When obinutuzumab attaches to the CD20 protein on these cells, it helps your immune system recognize and destroy them. It does this in several ways:

  • It recruits other immune cells to attack the cancerous B cells (antibody-dependent cellular cytotoxicity and phagocytosis).
  • It can directly trigger the cancer cell to die (direct cell death).
  • It activates the complement system, a part of your immune system that helps clear out damaged cells.

By reducing the number of abnormal B cells, obinutuzumab helps control the lymphoma and can lead to remission or longer periods without disease progression.

Common side effects

  • Infusion-related reactions (such as chills, fever, nausea, vomiting, diarrhea, breathing problems, chest pain)
  • Neutropenia (low white blood cell count, increasing infection risk)
  • Thrombocytopenia (low platelet count, increasing bleeding risk)
  • Fatigue
  • Cough
  • Upper respiratory tract infections
  • Musculoskeletal pain (muscle or joint aches)
  • Constipation
  • Diarrhea
  • Rash
  • Headache
  • Insomnia

Serious side effects can include severe infections, hepatitis B reactivation, tumor lysis syndrome, and rare neurological problems. Always report any unusual symptoms to your healthcare team.

Who should take it

Obinutuzumab is used to treat adults with follicular lymphoma in two main situations:

  • For patients whose follicular lymphoma has returned (relapsed) or did not respond (is refractory) to previous treatment with a rituximab-containing regimen, obinutuzumab is given in combination with bendamustine, followed by obinutuzumab alone as maintenance therapy.
  • For adults with previously untreated stage II bulky, III, or IV follicular lymphoma, obinutuzumab is given in combination with chemotherapy (such as bendamustine, CHOP, or CVP), followed by obinutuzumab alone if the patient achieves at least a partial remission.

Your doctor will determine if obinutuzumab is right for you based on your type and stage of lymphoma, your previous treatments, and your overall health.

Who should not take it

You should not take obinutuzumab if you have had a severe allergic reaction (anaphylaxis), serum sickness, or other hypersensitivity to obinutuzumab or any of its ingredients.

Obinutuzumab should not be given to patients with active infections. If you have a history of recurring or chronic infections, your doctor will carefully consider the risks and benefits. It is also important to avoid live virus vaccines during treatment and until your B cells have recovered.

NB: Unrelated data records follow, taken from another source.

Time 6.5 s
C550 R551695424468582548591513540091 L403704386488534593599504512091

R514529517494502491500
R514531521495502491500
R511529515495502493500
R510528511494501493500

If you are pregnant or planning to become pregnant, you should discuss this with your doctor, as obinutuzumab can harm an unborn baby. Women of childbearing age should use effective contraception during treatment and for 6 months after the last dose.

Commonly used with

For follicular lymphoma, obinutuzumab is most commonly used in combination with chemotherapy drugs such as bendamustine, CHOP (cyclophosphamide, doxorubicin, vincristine, and prednisone), or CVP (cyclophosphamide, vincristine, and prednisone). After the initial combination phase, it may be continued alone as maintenance therapy.

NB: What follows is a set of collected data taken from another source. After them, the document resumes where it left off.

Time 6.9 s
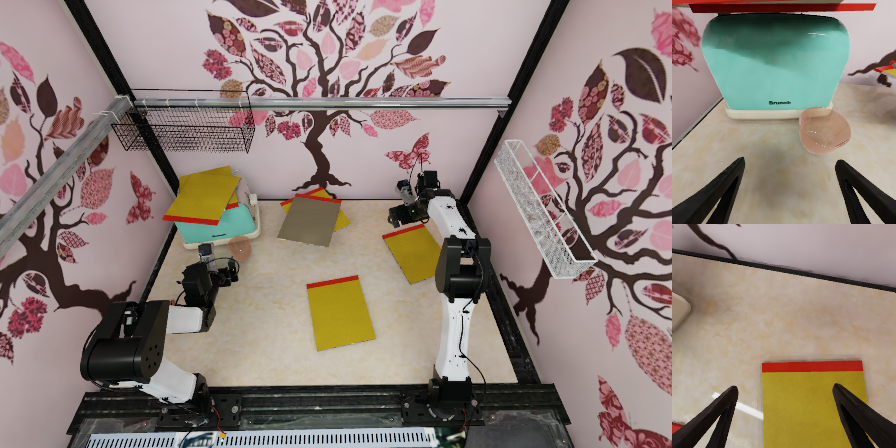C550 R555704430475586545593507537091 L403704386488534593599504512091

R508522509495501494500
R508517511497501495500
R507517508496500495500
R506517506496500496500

Premedications like steroids, acetaminophen, and antihistamines are routinely used before each infusion to reduce the risk of infusion-related reactions.

Commonly tested with

Obinutuzumab has been tested in combination with several chemotherapy regimens, including bendamustine, CHOP, and CVP, for the treatment of follicular lymphoma. It has also been compared to rituximab-containing regimens in clinical studies.

During treatment, your doctor will monitor your blood counts and organ function regularly, and may test for hepatitis B and other infections before starting therapy.